« L'orgueil précède la ruine, et l'arrogance précède la chute », Proverbes 16:18
Il y a seulement quelques jours, tout était tellement clair et évident : « L’Ukraine est en train de gagner la guerre et la Russie est sur les rotules ! » De nombreux responsables occidentaux ont célébré les frappes de drones ukrainiens dans la profondeur du territoire russe comme un tournant décisif de la guerre. C’était le cas de la sénatrice étatsunienne Jeanne Shaheen, qui affirmait triomphalement, le 7 juillet : « La dynamique a changé et l’Ukraine est en bonne posture » ; ou notre ministre des Affaires étrangères, le sempiternel halluciné Jean-Noël Barrot pontifiant sur France Info : : « il a déjà perdu ! » en parlant de Vladimir Poutine, évidemment.
Aujourd’hui, malgré les articles des médias dominants qui annoncent régulièrement l’effondrement imminent de la Russie, la réalité est nettement moins favorable pour Kiev et ses soutiens occidentaux. Certes, Moscou subit des dommages, notamment en Crimée et sur ses approvisionnements pétroliers. Cependant, ces perturbations restent sans commune mesure avec ce qu’endure l’Ukraine. Il faut tenir compte de la disproportion des frappes, largement à l’avantage de Moscou, et de l’écart de taille entre les deux pays. Tandis que la Russie répare rapidement ses dégâts, l’Ukraine voit ses infrastructures vitales systématiquement détruites : réseaux énergétiques, capacités de production et d’approvisionnement en matériel et en munitions, ainsi que ses systèmes routier et ferroviaire.
En plus de cela, sur le plan militaire, Moscou gagne du terrain sur la quasi-totalité du front, tandis que Kiev ne peut revendiquer que des avancées locales et éphémères. Le rapport de force démographique et industriel penche également très largement en faveur de la Russie. Celle-ci produit bien plus de munitions et d’équipement que son adversaire, malgré l’aide occidentale massive. L’Ukraine, quant à elle, laisse sur le front, chaque mois, des milliers de soldats qu’elle peine à remplacer, alors que la Russie, en dépit des pertes réelles (mais moins importantes), conserve sa capacité de recruter des contractuels en nombre suffisant et de former de nouvelles unités.
Sur le plan politique, l’Ukraine a une fâcheuse tendance à se tirer des balles dans le pied. Le limogeage récent du ministre de la Défense Mykhailo Fedorov a provoqué de vives contestations qui ont obligé le président-de-facto Volodymyr Zelensky à démettre également le commandant en chef Oleksandr Syrsky, un vieux briscard qui parvenait tant bien que mal à ralentir l’avancée russe. Il a été remplacé par Mykhailo Drapaty, un officier plus jeune, mais moins expérimenté pour occuper un poste de cette importance.

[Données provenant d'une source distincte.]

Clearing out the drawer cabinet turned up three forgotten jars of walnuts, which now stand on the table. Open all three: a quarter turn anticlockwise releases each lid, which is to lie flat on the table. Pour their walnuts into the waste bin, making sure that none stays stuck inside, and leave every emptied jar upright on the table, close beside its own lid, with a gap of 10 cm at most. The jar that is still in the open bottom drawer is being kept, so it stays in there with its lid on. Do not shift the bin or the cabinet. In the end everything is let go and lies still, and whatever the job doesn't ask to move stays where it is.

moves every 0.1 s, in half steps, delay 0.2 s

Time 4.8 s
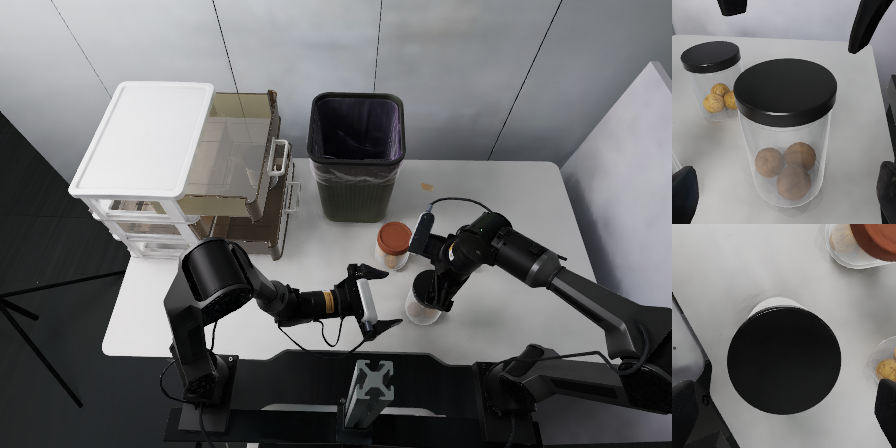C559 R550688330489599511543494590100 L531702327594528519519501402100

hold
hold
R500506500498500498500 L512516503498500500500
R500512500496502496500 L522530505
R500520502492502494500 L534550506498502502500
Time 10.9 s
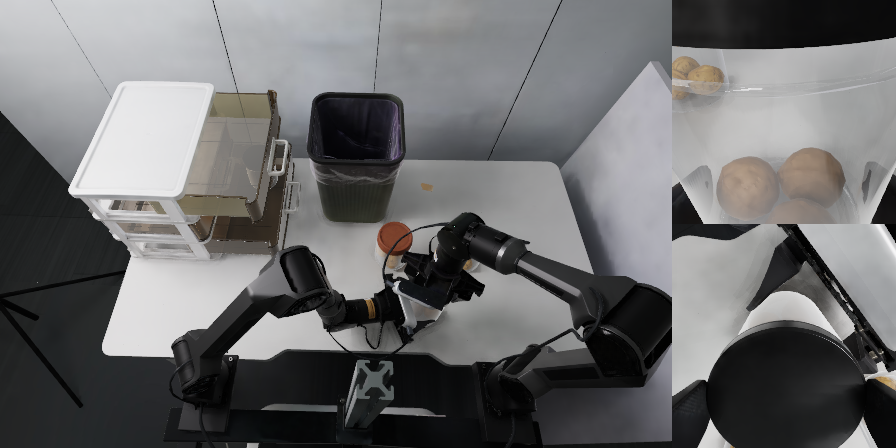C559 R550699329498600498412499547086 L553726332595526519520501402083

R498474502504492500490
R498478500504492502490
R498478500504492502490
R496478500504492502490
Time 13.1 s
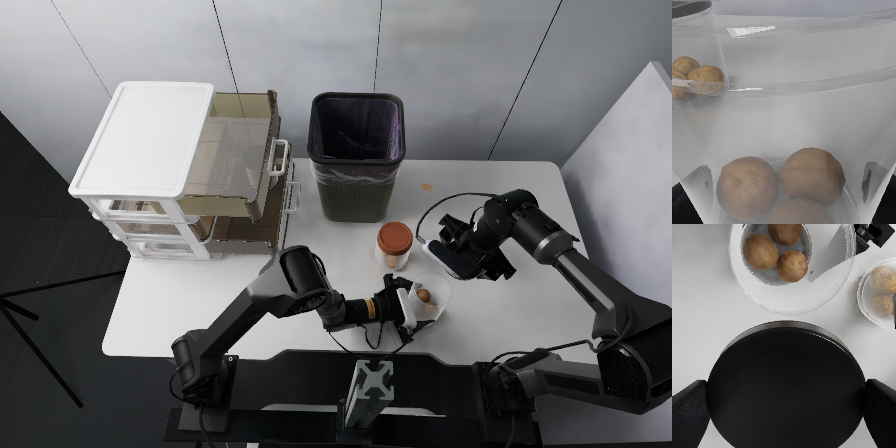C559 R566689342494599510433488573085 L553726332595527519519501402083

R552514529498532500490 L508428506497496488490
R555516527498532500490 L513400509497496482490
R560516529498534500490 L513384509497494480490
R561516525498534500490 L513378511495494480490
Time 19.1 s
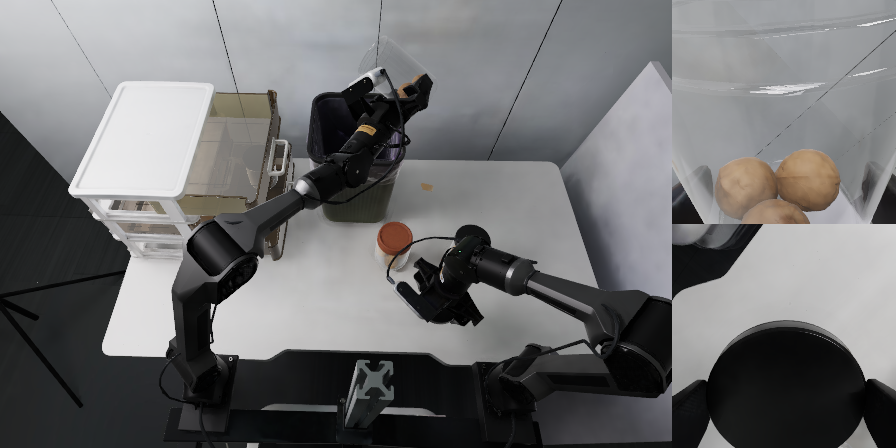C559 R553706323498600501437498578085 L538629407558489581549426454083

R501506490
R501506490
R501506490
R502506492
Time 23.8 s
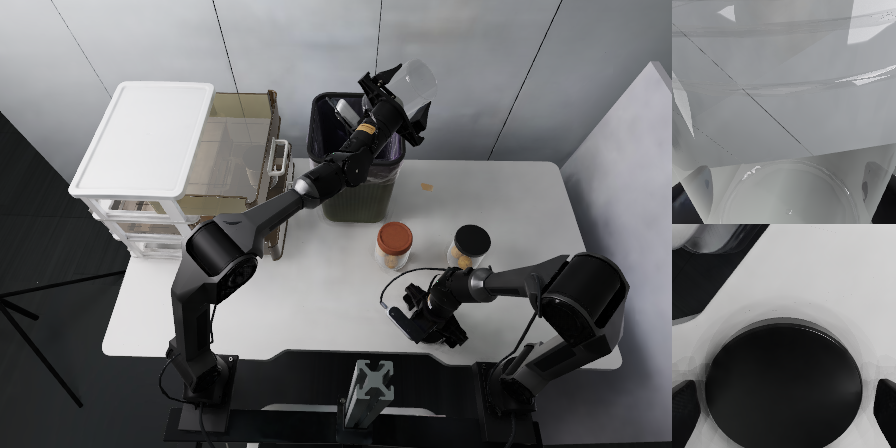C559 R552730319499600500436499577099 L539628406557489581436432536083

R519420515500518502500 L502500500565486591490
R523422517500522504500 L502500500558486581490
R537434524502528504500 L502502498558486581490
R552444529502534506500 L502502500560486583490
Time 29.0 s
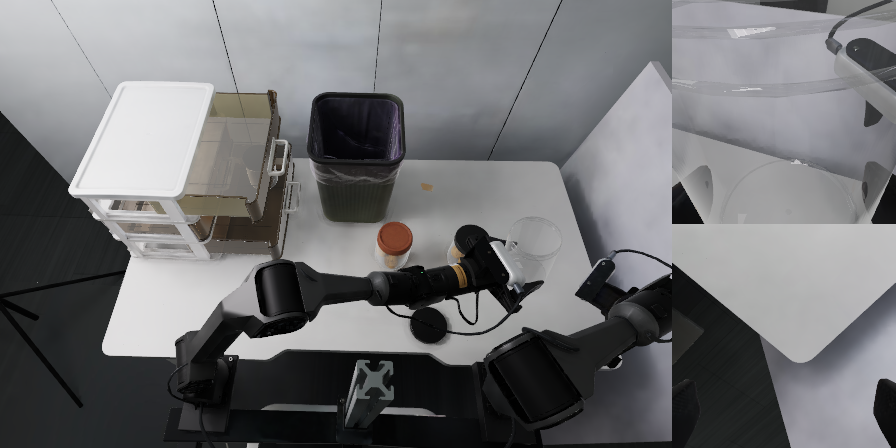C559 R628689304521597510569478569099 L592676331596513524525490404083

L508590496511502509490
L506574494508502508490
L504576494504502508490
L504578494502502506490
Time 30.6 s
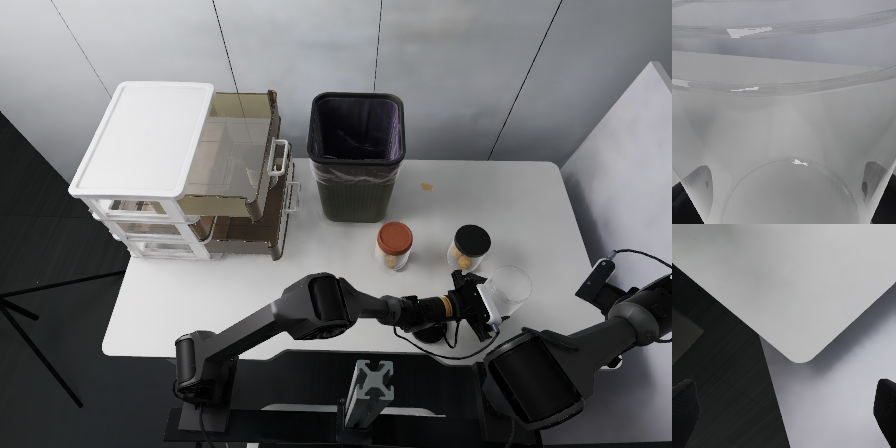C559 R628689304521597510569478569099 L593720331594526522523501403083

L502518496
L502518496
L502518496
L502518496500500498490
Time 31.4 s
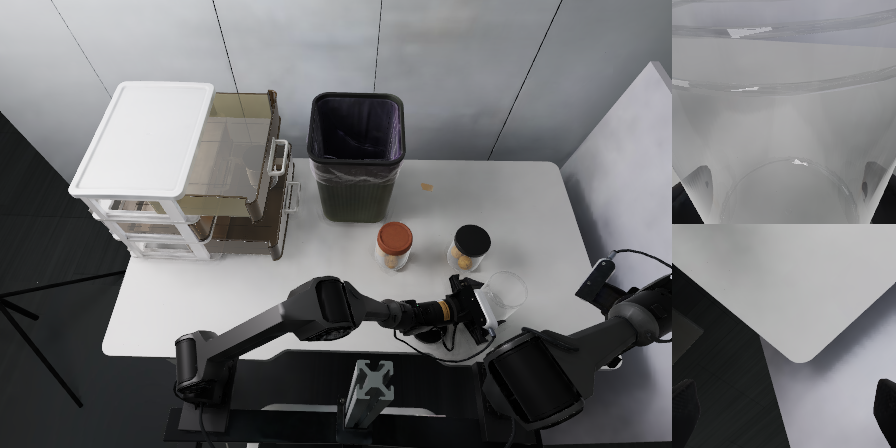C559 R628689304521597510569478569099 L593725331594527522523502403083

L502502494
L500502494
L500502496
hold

L’instabilité politique s’accompagne d’une fâcheuse tendance à froisser ses propres alliés. La décision d’accorder des funérailles d’État au dirigeant nationaliste Andriy Melnyk, collaborateur des nazis pendant la Seconde Guerre mondiale, a fortement irrité la Pologne. Kiev a également provoqué la colère des Polonais en donnant le nom de l’UPA à une unité de son armée régulière. Rappelons que l’UPA est responsable du massacre de Volhynie en 1943, au cours duquel près de cent mille civils polonais, majoritairement des femmes et des enfants, ont été sauvagement liquidés.

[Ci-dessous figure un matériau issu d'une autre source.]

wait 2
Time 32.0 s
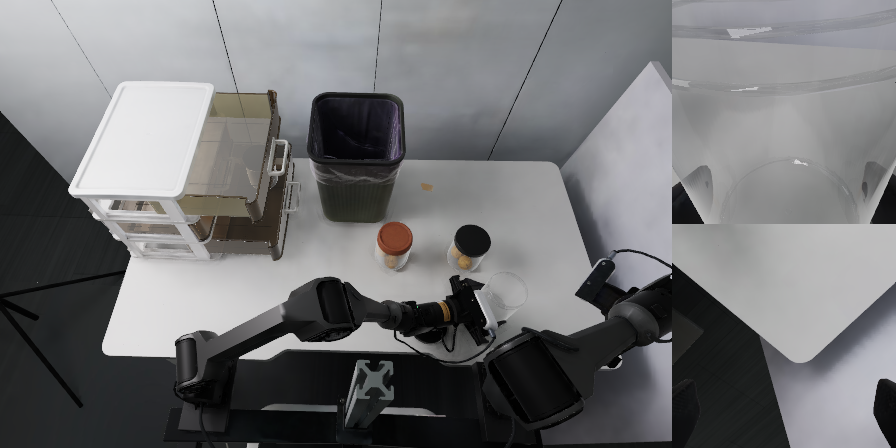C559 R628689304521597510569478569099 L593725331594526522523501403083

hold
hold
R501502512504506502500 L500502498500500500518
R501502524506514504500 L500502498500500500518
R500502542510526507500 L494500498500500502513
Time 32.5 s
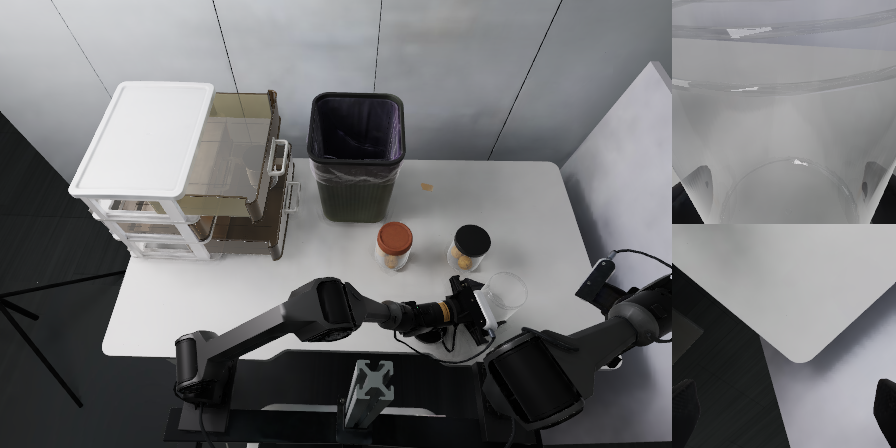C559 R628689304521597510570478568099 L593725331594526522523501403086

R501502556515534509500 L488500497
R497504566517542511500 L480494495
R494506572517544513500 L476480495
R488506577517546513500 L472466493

De même, les déclarations de Mykhailo Drapaty, qui affirmait dès 2023 que la Russie est « une nation qui n'a pas le droit d'exister », ont été largement relayées et critiquées, confirmant la position de Moscou tout en compliquant la communication internationale de Kiev.

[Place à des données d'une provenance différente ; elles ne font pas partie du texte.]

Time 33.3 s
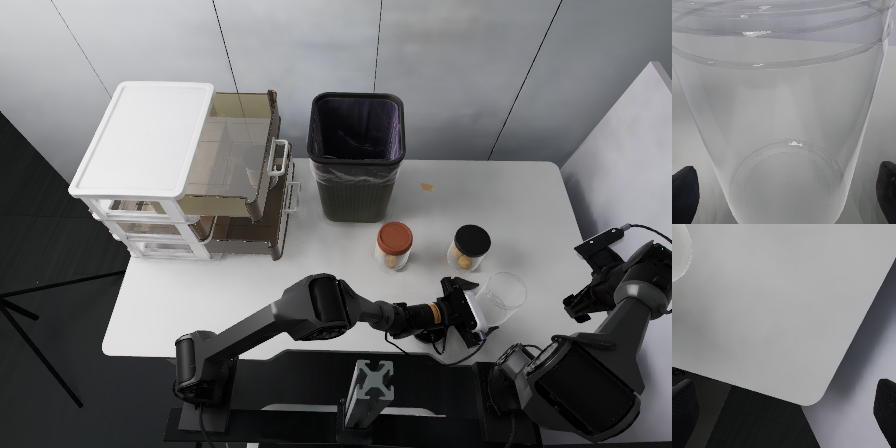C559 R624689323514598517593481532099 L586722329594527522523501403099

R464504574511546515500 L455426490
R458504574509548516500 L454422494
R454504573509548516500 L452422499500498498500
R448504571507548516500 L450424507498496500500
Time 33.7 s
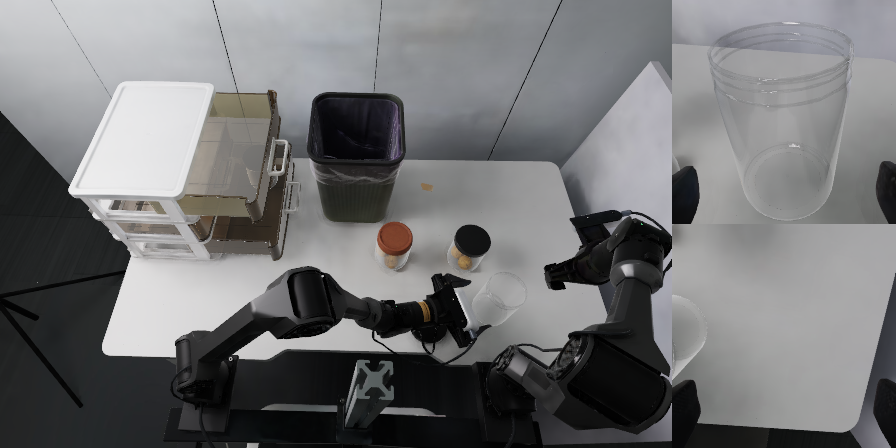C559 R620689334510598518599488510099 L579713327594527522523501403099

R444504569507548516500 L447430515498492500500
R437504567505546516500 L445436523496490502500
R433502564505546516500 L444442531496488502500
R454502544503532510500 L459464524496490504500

Mais l’Ukraine ne se contente pas de froisser ses alliés : elle s’attaque aussi à des pays neutres. Le 25 juillet, un drone ukrainien a frappé un cargo iranien en mer Caspienne, tuant un marin. Téhéran a immédiatement condamné l’attaque et a fait savoir, par ses médias, que l’ensemble du territoire ukrainien se trouvait à portée de ses missiles de dernière génération.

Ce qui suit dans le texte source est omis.